Fig. 4 displays the selective excitation spectra monitored within the large broad band (475 nm) and within the Eu³⁺ (1b) and Tb³⁺ (2b) transitions (612 and 544 nm, respectively). The excitation spectra monitored within the chitosan-related emission at 475 nm are similar for the Eu³⁺ and Tb³⁺-containing materials, being formed of a broad band with two main components at ca. 345 and 375 nm ascribed to the chitosan excited states.²² For intra-4f monitored wavelengths, the excitation spectra reveal clearly the presence of the chitosan-related excited states at ca. 345 nm and at ca. 375 nm superimposed on the ⁷F₀ → ⁵L₆, ⁵D₂ (1b) and ⁷F₆ → ⁵D₄ (2b) transitions. The very-low relative intensity of the intra-4f lines points out that the Ln³⁺ ions are mainly populated via the chitosan-related excited states, rather than by direct intra-4f excitation. Chitosan-to-Ln³⁺ energy transfer, already reported for lanthanide-containing chitosan–silica hybrids,²⁰ can occur through the dipole–dipole, dipole–2^λ pole (λ = 2, 4, and 6) and exchange mechanisms.²³

Fig. 4 Room-temperature excitation spectra of (a) 1b and (b) 2b monitored at (1) 475, (2) 544, and (3) 612 nm. The inset shows a magnification of the ⁷F₀ → ⁵D₂ (Eu³⁺) transition.

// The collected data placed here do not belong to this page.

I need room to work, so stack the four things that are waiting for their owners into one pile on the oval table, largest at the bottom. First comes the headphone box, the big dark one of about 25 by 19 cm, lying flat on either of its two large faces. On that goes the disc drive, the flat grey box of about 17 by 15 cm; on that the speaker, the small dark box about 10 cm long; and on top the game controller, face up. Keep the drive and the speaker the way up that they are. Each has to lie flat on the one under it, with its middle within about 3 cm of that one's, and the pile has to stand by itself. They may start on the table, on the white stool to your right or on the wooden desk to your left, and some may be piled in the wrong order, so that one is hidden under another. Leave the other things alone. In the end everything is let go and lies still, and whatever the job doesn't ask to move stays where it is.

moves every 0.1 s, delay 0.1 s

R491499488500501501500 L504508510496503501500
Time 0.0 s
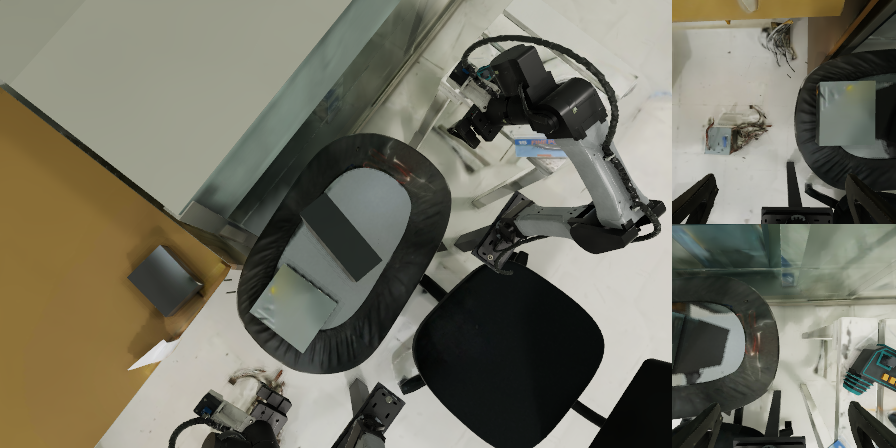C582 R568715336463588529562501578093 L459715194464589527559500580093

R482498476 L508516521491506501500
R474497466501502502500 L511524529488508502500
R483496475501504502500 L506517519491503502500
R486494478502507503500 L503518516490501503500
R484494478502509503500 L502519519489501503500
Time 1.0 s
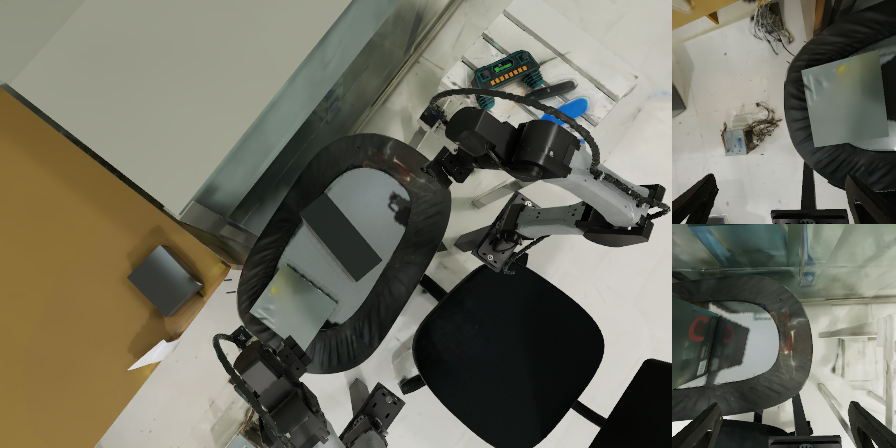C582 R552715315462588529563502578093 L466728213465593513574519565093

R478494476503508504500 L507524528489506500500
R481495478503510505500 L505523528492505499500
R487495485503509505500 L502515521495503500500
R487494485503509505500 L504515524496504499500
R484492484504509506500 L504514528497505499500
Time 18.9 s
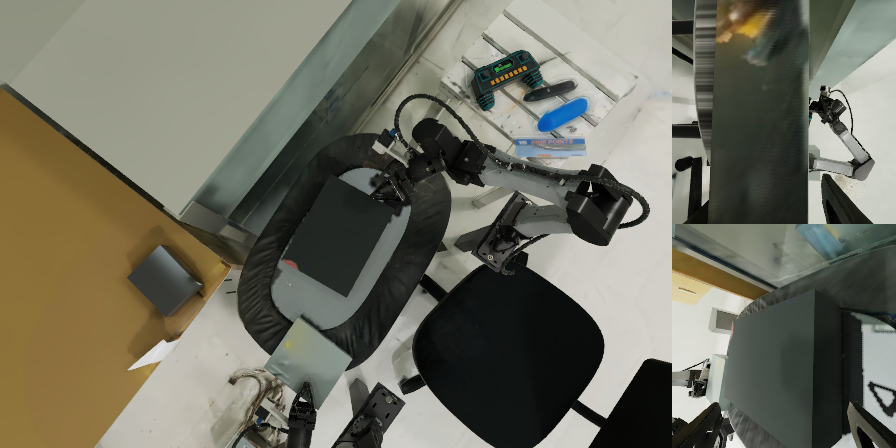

The decay curves of the ⁵D₀ (Eu³⁺) and ⁵D₄ (Tb³⁺) excited states, monitored at 612 and 544 nm, respectively, and under excitation at 350 nm, are well modeled by a single exponential function yielding ⁵D₀ (1b) and ⁵D₄ (2b) lifetime values of 0.235 ± 0.002 ms and 0.415 ± 0.046 ms, respectively. The single exponential behavior of the emission decay curves is in good agreement with the presence of a single average local-environment for the Ln³⁺ ions.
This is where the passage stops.